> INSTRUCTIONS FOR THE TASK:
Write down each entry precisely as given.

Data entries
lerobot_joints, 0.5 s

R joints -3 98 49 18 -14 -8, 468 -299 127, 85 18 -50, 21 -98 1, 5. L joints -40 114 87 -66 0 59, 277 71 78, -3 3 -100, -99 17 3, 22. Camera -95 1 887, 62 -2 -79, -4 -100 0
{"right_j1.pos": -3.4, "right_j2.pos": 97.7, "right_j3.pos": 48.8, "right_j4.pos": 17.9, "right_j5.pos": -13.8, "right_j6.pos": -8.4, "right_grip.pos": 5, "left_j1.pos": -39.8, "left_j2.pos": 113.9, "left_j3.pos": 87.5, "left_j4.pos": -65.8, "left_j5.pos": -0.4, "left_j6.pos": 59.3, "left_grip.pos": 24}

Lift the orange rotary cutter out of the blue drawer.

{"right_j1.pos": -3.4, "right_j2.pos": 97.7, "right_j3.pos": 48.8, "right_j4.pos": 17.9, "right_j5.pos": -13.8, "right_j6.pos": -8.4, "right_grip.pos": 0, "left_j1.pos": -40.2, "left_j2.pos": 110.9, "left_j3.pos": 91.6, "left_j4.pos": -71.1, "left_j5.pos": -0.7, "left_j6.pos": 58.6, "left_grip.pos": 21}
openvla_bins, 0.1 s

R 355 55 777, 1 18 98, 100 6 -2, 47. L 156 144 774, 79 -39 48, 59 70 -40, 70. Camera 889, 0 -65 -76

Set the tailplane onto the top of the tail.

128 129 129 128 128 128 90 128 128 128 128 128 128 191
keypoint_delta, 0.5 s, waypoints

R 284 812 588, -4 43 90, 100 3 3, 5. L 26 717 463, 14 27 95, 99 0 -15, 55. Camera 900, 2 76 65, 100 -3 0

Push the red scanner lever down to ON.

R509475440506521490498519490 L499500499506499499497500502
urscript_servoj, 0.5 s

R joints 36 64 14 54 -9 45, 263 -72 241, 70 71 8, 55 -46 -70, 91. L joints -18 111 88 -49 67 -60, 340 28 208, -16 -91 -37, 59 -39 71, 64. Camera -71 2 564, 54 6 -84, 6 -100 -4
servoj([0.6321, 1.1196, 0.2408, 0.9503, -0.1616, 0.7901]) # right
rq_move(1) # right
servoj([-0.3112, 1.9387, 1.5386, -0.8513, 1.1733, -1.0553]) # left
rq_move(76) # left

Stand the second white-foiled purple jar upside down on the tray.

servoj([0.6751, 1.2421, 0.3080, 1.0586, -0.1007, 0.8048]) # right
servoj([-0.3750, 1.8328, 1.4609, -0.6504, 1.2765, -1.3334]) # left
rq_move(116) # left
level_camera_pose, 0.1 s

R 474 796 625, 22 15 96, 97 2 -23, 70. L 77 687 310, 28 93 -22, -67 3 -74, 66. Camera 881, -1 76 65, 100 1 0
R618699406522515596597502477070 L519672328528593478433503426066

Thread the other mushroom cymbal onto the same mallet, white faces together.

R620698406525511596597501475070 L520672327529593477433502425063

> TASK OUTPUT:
lerobot_joints, 0.5 s

R joints -3 98 49 18 -14 -8, 468 -299 127, 85 18 -50, 21 -98 1, 5. L joints -40 114 87 -66 0 59, 277 71 78, -3 3 -100, -99 17 3, 22. Camera -95 1 887, 62 -2 -79, -4 -100 0
{"right_j1.pos": -3.4, "right_j2.pos": 97.7, "right_j3.pos": 48.8, "right_j4.pos": 17.9, "right_j5.pos": -13.8, "right_j6.pos": -8.4, "right_grip.pos": 5, "left_j1.pos": -39.8, "left_j2.pos": 113.9, "left_j3.pos": 87.5, "left_j4.pos": -65.8, "left_j5.pos": -0.4, "left_j6.pos": 59.3, "left_grip.pos": 24}

Lift the orange rotary cutter out of the blue drawer.

{"right_j1.pos": -3.4, "right_j2.pos": 97.7, "right_j3.pos": 48.8, "right_j4.pos": 17.9, "right_j5.pos": -13.8, "right_j6.pos": -8.4, "right_grip.pos": 0, "left_j1.pos": -40.2, "left_j2.pos": 110.9, "left_j3.pos": 91.6, "left_j4.pos": -71.1, "left_j5.pos": -0.7, "left_j6.pos": 58.6, "left_grip.pos": 21}
openvla_bins, 0.1 s

R 355 55 777, 1 18 98, 100 6 -2, 47. L 156 144 774, 79 -39 48, 59 70 -40, 70. Camera 889, 0 -65 -76

Set the tailplane onto the top of the tail.

128 129 129 128 128 128 90 128 128 128 128 128 128 191
keypoint_delta, 0.5 s, waypoints

R 284 812 588, -4 43 90, 100 3 3, 5. L 26 717 463, 14 27 95, 99 0 -15, 55. Camera 900, 2 76 65, 100 -3 0

Push the red scanner lever down to ON.

R509475440506521490498519490 L499500499506499499497500502
urscript_servoj, 0.5 s

R joints 36 64 14 54 -9 45, 263 -72 241, 70 71 8, 55 -46 -70, 91. L joints -18 111 88 -49 67 -60, 340 28 208, -16 -91 -37, 59 -39 71, 64. Camera -71 2 564, 54 6 -84, 6 -100 -4
servoj([0.6321, 1.1196, 0.2408, 0.9503, -0.1616, 0.7901]) # right
rq_move(1) # right
servoj([-0.3112, 1.9387, 1.5386, -0.8513, 1.1733, -1.0553]) # left
rq_move(76) # left

Stand the second white-foiled purple jar upside down on the tray.

servoj([0.6751, 1.2421, 0.3080, 1.0586, -0.1007, 0.8048]) # right
servoj([-0.3750, 1.8328, 1.4609, -0.6504, 1.2765, -1.3334]) # left
rq_move(116) # left
level_camera_pose, 0.1 s

R 474 796 625, 22 15 96, 97 2 -23, 70. L 77 687 310, 28 93 -22, -67 3 -74, 66. Camera 881, -1 76 65, 100 1 0
R618699406522515596597502477070 L519672328528593478433503426066

Thread the other mushroom cymbal onto the same mallet, white faces together.

R620698406525511596597501475070 L520672327529593477433502425063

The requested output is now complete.